How To Get Rid Of Blackheads Once And For All
Finally, the truth about those pesky pores and how to wave them goodbye
If there’s a skincare concern that affects women of all ages it’s blackheads and enlarged pores.
Pretty much all of us have battled against both at various times and via different treatments. We’ve applied charcoal purifying masks, pasted on sticky strips and then yanked them off – we’ve even had skincare professionals apply various topical ointments and squeeze our faces like ripe tomatoes.
Some of these practises worked. Plenty didn’t.

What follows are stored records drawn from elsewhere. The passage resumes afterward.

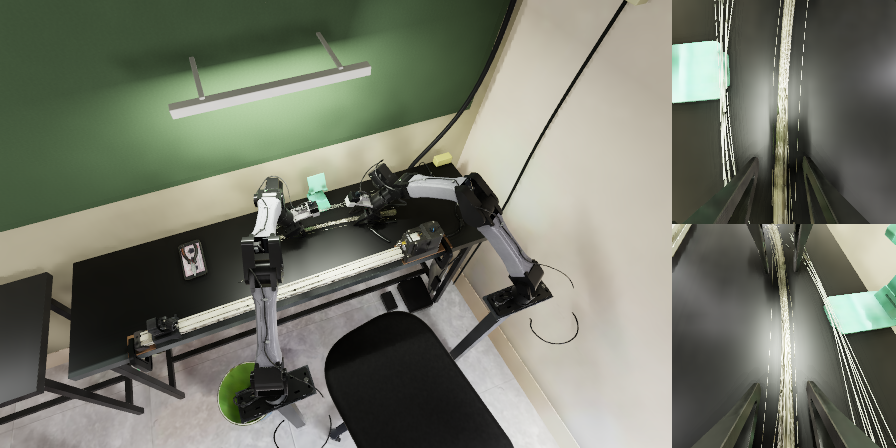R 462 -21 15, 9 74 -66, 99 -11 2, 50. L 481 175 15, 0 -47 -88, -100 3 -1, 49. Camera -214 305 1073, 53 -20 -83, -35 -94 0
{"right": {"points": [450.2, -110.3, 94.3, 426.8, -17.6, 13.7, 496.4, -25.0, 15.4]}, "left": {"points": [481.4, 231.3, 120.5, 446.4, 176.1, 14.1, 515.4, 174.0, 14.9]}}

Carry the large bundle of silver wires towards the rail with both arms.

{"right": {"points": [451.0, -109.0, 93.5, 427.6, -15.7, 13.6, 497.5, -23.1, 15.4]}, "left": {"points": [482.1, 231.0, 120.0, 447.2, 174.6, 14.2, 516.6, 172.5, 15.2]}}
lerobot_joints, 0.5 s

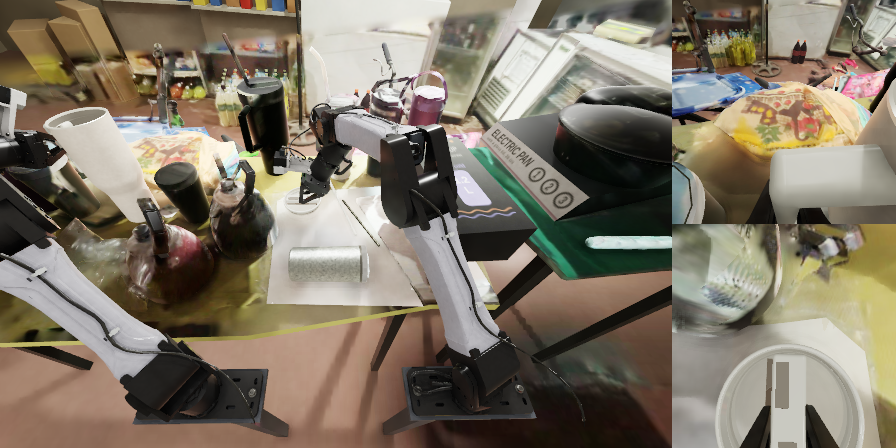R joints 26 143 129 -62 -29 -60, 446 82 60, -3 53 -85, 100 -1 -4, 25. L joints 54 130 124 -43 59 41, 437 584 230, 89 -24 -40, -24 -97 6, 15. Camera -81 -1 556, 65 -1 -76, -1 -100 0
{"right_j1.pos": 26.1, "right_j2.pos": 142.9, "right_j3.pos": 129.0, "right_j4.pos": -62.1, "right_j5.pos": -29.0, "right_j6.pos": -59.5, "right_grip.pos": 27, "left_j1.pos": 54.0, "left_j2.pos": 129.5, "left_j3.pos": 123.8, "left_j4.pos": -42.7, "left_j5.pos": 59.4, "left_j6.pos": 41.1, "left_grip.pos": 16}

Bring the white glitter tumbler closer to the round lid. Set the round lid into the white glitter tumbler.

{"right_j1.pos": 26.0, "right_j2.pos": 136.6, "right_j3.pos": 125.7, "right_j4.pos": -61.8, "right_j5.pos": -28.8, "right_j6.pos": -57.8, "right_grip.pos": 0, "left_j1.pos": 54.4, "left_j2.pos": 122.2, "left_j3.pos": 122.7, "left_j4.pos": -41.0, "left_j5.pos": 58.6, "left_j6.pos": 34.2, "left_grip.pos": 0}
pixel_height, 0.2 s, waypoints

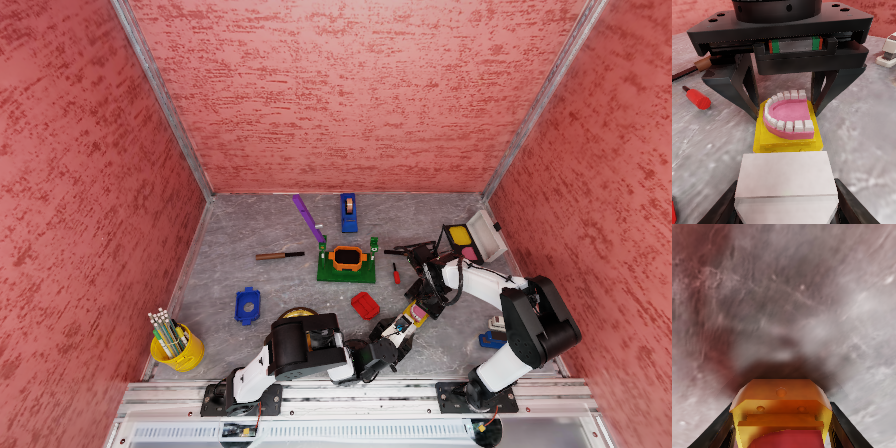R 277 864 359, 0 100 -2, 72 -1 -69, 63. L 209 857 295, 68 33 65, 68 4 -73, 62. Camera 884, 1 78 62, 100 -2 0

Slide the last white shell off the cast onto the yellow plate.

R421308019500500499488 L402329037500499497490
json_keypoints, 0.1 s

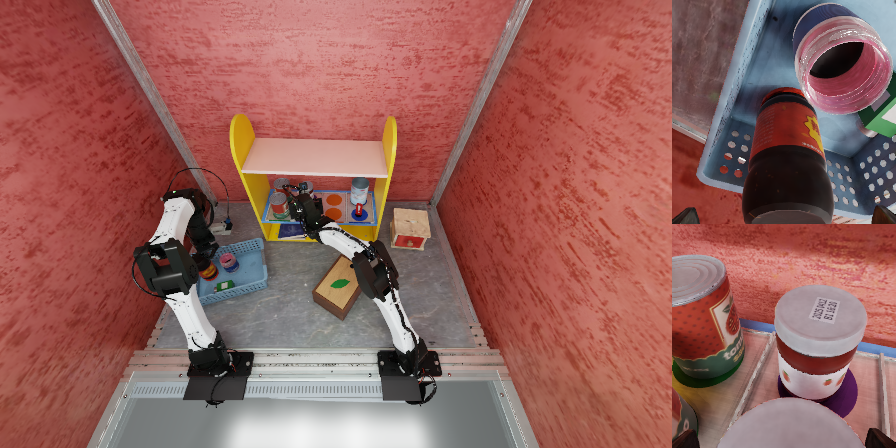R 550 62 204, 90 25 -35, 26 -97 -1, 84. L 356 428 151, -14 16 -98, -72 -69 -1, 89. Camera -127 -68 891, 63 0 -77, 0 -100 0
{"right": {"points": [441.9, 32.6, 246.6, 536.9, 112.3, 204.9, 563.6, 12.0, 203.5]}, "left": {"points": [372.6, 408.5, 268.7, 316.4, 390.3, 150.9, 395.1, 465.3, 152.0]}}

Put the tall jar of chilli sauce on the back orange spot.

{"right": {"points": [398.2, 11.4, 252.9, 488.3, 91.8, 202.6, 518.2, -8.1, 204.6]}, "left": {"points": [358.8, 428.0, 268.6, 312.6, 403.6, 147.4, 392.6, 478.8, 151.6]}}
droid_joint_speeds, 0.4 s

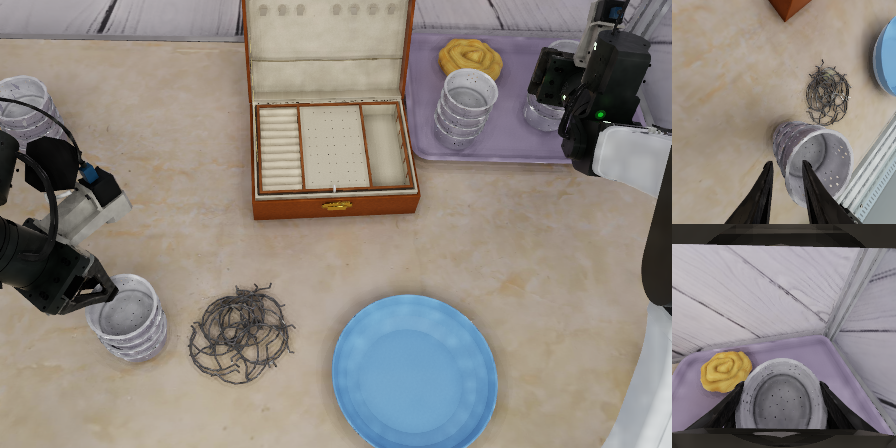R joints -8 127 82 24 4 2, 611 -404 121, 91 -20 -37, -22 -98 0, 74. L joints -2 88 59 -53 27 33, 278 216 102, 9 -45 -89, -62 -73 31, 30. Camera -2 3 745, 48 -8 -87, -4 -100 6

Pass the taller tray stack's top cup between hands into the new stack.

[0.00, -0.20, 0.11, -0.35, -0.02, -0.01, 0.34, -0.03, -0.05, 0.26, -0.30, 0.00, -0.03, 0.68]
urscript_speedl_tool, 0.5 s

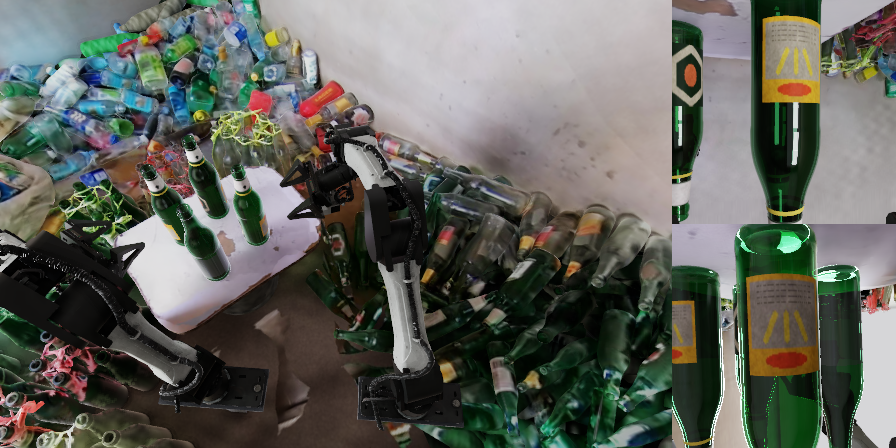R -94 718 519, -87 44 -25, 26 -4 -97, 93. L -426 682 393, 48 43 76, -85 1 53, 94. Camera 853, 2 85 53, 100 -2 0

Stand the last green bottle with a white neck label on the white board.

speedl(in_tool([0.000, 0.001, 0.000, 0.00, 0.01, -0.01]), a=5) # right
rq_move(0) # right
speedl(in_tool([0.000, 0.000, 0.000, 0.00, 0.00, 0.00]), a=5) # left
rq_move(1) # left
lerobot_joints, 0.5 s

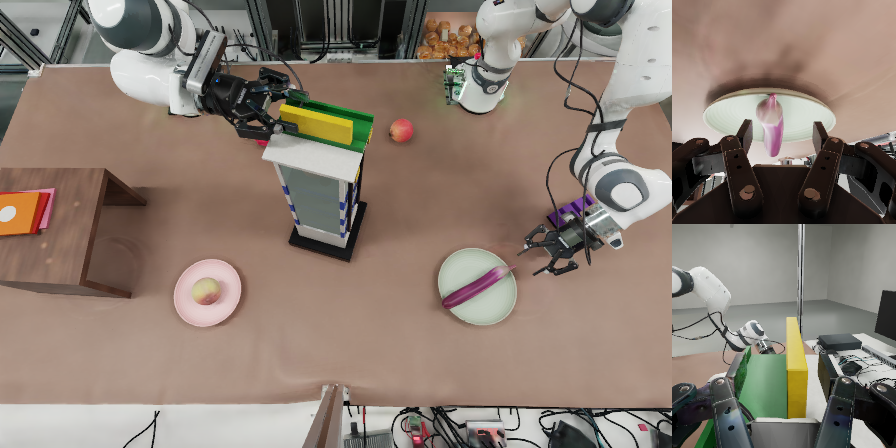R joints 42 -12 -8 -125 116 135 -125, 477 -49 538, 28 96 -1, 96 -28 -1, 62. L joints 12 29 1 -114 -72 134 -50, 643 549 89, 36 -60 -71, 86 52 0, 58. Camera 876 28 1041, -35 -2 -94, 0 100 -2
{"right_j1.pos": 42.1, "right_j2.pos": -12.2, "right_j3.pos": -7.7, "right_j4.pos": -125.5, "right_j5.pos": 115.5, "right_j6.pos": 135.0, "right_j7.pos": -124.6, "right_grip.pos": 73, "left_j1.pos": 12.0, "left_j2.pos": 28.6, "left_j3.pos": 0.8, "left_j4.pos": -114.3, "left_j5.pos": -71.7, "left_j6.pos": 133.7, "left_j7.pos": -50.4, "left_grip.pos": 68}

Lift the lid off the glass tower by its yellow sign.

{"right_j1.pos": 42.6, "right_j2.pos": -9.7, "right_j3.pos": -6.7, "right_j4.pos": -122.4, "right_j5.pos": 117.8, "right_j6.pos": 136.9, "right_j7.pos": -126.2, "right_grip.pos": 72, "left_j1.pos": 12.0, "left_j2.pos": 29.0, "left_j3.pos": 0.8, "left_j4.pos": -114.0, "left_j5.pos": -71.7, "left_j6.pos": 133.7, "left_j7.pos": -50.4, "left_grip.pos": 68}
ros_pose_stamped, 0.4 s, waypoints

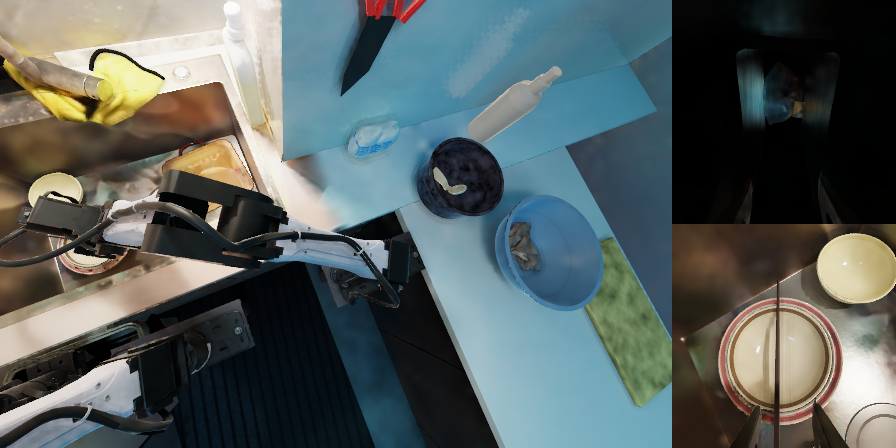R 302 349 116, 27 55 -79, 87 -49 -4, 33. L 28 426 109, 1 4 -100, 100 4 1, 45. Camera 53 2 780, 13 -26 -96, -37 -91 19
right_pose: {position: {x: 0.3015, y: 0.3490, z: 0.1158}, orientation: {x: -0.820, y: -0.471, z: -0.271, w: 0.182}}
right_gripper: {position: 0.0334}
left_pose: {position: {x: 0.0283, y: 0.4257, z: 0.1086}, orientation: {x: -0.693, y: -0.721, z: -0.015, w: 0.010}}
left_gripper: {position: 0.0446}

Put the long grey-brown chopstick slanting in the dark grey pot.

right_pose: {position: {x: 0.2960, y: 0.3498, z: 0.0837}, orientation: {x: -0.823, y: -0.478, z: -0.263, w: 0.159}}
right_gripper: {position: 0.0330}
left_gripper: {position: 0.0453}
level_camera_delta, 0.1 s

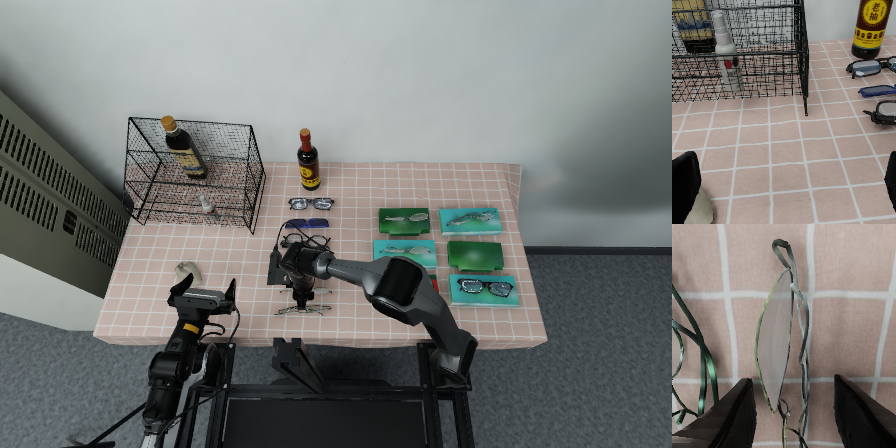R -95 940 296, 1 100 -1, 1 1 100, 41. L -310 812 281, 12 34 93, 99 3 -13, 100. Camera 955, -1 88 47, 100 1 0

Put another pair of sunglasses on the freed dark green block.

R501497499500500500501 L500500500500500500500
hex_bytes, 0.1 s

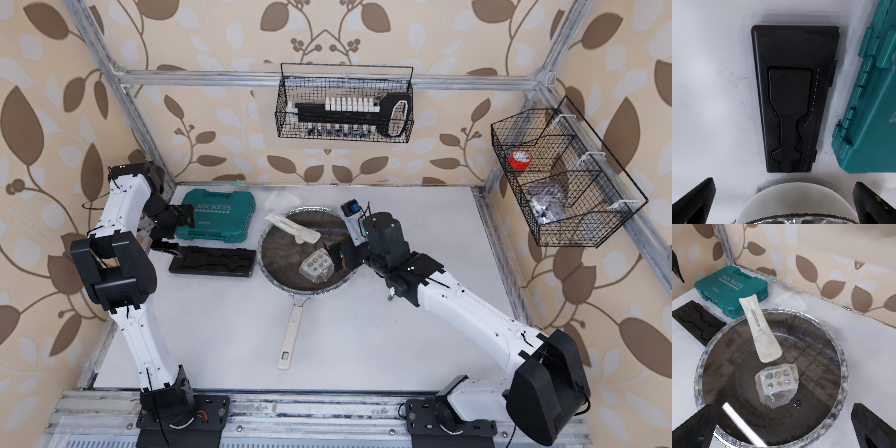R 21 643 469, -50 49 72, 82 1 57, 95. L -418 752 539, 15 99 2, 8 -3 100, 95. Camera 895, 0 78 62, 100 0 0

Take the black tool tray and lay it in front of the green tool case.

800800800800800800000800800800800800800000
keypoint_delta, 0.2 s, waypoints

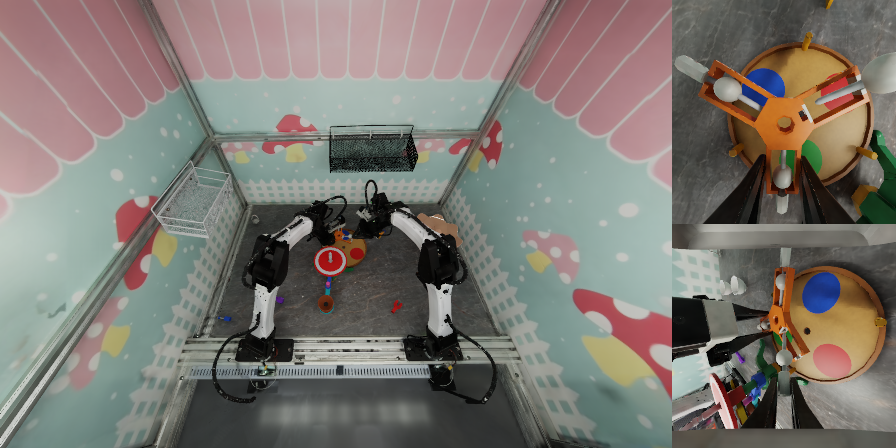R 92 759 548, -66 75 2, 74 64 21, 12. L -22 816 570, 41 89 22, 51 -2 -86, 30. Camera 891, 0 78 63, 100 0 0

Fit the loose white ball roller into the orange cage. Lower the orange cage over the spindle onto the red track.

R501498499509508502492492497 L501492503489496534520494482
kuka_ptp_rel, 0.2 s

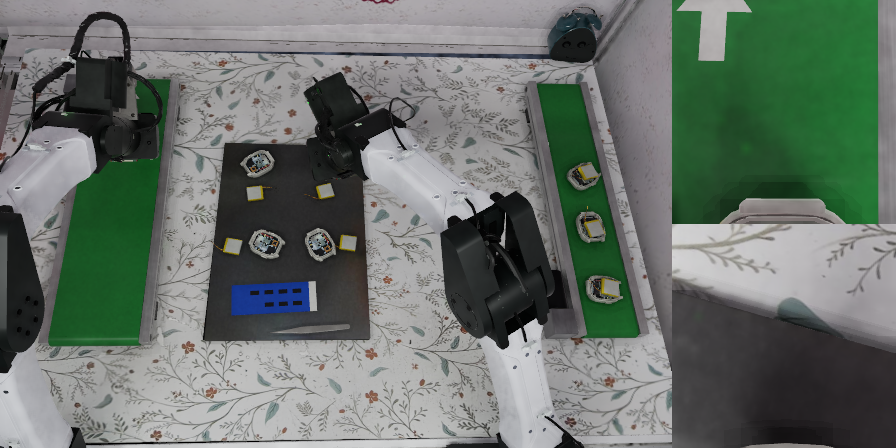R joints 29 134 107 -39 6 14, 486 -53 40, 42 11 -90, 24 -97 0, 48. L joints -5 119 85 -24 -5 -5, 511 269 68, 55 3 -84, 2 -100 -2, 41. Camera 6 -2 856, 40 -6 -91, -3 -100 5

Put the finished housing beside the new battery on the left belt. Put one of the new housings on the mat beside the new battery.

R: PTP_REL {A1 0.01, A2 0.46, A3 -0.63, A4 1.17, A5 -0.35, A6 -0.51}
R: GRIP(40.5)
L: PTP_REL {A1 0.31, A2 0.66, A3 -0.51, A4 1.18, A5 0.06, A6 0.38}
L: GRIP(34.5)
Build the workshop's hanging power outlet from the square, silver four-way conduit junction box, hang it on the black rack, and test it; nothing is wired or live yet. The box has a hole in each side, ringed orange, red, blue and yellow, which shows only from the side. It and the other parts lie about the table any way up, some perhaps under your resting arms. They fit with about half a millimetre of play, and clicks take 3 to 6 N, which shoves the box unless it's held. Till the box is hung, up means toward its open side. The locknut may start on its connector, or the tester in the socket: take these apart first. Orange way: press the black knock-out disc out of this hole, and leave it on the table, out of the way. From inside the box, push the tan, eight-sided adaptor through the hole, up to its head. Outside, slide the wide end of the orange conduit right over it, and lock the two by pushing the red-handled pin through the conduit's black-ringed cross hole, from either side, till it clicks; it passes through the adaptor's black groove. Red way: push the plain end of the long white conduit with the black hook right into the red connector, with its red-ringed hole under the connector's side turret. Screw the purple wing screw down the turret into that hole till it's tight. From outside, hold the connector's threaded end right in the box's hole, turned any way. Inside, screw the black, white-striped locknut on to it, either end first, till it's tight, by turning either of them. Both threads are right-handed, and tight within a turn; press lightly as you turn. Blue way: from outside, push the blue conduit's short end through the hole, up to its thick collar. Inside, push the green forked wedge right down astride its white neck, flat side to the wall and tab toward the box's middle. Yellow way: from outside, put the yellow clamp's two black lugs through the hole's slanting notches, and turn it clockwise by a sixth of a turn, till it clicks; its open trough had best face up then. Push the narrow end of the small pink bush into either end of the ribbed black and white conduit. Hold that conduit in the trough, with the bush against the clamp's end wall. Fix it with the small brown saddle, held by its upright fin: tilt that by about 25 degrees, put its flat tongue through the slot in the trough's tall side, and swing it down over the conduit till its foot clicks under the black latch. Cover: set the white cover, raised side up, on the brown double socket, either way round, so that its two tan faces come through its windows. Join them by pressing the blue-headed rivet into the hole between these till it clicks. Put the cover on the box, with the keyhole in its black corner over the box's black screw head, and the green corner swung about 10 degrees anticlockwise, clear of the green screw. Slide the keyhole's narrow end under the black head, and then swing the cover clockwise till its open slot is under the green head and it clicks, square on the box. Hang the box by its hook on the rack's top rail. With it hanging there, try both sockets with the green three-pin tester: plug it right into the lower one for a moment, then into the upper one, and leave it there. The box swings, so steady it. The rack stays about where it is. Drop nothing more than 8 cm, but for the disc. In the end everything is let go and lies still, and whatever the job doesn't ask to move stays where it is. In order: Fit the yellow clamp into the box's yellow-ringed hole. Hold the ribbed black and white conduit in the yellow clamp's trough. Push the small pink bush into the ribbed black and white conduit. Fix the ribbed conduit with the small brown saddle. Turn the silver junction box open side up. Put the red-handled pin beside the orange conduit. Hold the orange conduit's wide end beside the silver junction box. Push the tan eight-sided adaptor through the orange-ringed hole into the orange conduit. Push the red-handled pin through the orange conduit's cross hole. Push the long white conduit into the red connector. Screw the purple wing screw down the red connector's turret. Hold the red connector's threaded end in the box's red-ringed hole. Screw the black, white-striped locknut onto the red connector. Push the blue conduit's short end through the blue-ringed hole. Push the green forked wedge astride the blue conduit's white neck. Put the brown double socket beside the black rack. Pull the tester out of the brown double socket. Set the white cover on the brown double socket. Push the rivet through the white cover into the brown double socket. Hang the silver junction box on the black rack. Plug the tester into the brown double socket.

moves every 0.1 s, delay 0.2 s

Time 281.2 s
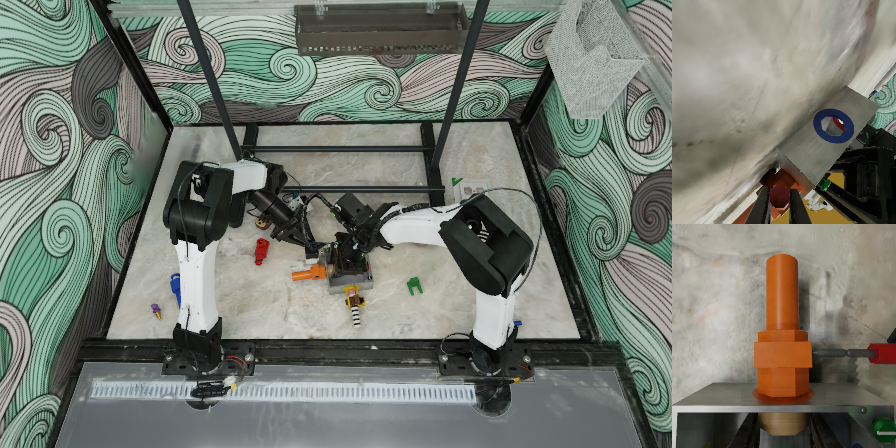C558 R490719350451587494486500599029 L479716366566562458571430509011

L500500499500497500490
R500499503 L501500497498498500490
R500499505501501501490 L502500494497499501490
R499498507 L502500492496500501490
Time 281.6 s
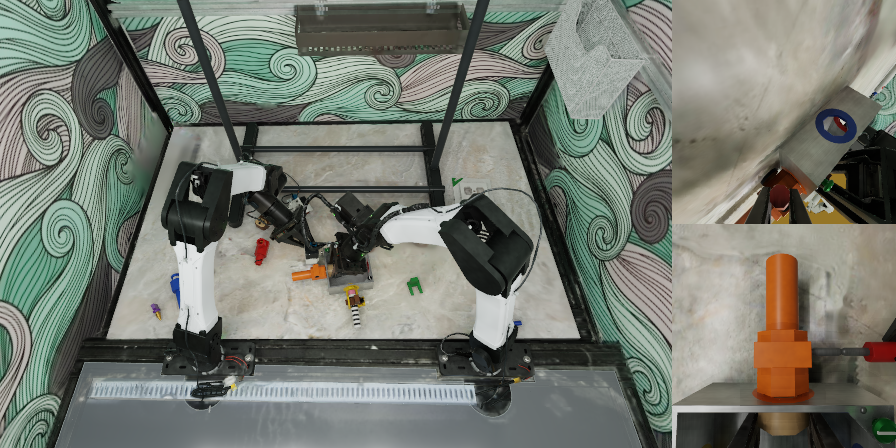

We got to wondering why that is and so we hit up skincare expert and Skinstitut spokesperson Zoe Devine and hit her with the hard questions. We wanted to know pretty much everything about blackheads and enlarged pores and, most important of all, how to get rid of them. And this is what she had to say.
Firstly, what factors can lead to blackheads and enlarged pores?
A number of factors can contribute to formation of blackheads, including:
Comedogenic ingredients (some make-up primers, petroleum jelly, hair serums etc)
Make-up (thick foundations or heavily pigmented make-up)
Oil based products
Build-up of dead skin cells
Diet /nutrient deficiencies – particularly insufficient essential fatty acids
There are fewer factors that contribute to enlarged pores, genetically; some of us have pores that are more visible than others.
It is normal to be able to see the pores on our face (most people notice them across their ‘T-zone’ (nose, cheeks, chin).
Oily skin types are more likely to have visibly larger pores. For those that do have oily and congestion prone skin, it is possible for excess oil and congestion to stretch the follicle, giving the appearance of enlarged pores.
Those that experience longer term oily skin conditions and congestion (whiteheads, blackheads, moderate acne) will be more susceptible to enlarged pores. Trying to squeeze and extract can also contribute to the appearance of enlarged pores.
If you are experiencing blackheads does this mean your skin is unclean?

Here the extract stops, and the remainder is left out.